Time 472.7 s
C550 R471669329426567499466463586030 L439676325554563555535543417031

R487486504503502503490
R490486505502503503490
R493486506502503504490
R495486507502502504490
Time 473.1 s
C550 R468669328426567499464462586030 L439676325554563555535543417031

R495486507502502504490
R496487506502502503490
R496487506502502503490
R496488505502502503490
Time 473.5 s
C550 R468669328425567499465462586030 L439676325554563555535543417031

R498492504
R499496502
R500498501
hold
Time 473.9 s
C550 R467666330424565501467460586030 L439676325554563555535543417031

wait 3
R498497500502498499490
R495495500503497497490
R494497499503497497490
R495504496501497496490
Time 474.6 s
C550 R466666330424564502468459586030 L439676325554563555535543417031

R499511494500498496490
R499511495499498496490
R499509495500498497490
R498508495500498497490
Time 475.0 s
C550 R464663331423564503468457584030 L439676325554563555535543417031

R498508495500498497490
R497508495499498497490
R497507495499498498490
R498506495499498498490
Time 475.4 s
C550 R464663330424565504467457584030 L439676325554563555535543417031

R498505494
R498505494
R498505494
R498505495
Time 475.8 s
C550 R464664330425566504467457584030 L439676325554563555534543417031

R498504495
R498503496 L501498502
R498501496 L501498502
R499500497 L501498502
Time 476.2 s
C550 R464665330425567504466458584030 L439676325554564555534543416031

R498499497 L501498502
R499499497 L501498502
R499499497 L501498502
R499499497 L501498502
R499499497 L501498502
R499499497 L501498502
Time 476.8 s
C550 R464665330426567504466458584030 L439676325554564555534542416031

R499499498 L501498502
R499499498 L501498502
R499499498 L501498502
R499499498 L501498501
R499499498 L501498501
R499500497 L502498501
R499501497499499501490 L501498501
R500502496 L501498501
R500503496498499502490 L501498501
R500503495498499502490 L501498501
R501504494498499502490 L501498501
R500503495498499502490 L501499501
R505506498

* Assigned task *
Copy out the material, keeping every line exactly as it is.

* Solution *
Time 472.7 s
C550 R471669329426567499466463586030 L439676325554563555535543417031

R487486504503502503490
R490486505502503503490
R493486506502503504490
R495486507502502504490
Time 473.1 s
C550 R468669328426567499464462586030 L439676325554563555535543417031

R495486507502502504490
R496487506502502503490
R496487506502502503490
R496488505502502503490
Time 473.5 s
C550 R468669328425567499465462586030 L439676325554563555535543417031

R498492504
R499496502
R500498501
hold
Time 473.9 s
C550 R467666330424565501467460586030 L439676325554563555535543417031

wait 3
R498497500502498499490
R495495500503497497490
R494497499503497497490
R495504496501497496490
Time 474.6 s
C550 R466666330424564502468459586030 L439676325554563555535543417031

R499511494500498496490
R499511495499498496490
R499509495500498497490
R498508495500498497490
Time 475.0 s
C550 R464663331423564503468457584030 L439676325554563555535543417031

R498508495500498497490
R497508495499498497490
R497507495499498498490
R498506495499498498490
Time 475.4 s
C550 R464663330424565504467457584030 L439676325554563555535543417031

R498505494
R498505494
R498505494
R498505495
Time 475.8 s
C550 R464664330425566504467457584030 L439676325554563555534543417031

R498504495
R498503496 L501498502
R498501496 L501498502
R499500497 L501498502
Time 476.2 s
C550 R464665330425567504466458584030 L439676325554564555534543416031

R498499497 L501498502
R499499497 L501498502
R499499497 L501498502
R499499497 L501498502
R499499497 L501498502
R499499497 L501498502
Time 476.8 s
C550 R464665330426567504466458584030 L439676325554564555534542416031

R499499498 L501498502
R499499498 L501498502
R499499498 L501498502
R499499498 L501498501
R499499498 L501498501
R499500497 L502498501
R499501497499499501490 L501498501
R500502496 L501498501
R500503496498499502490 L501498501
R500503495498499502490 L501498501
R501504494498499502490 L501498501
R500503495498499502490 L501499501
R505506498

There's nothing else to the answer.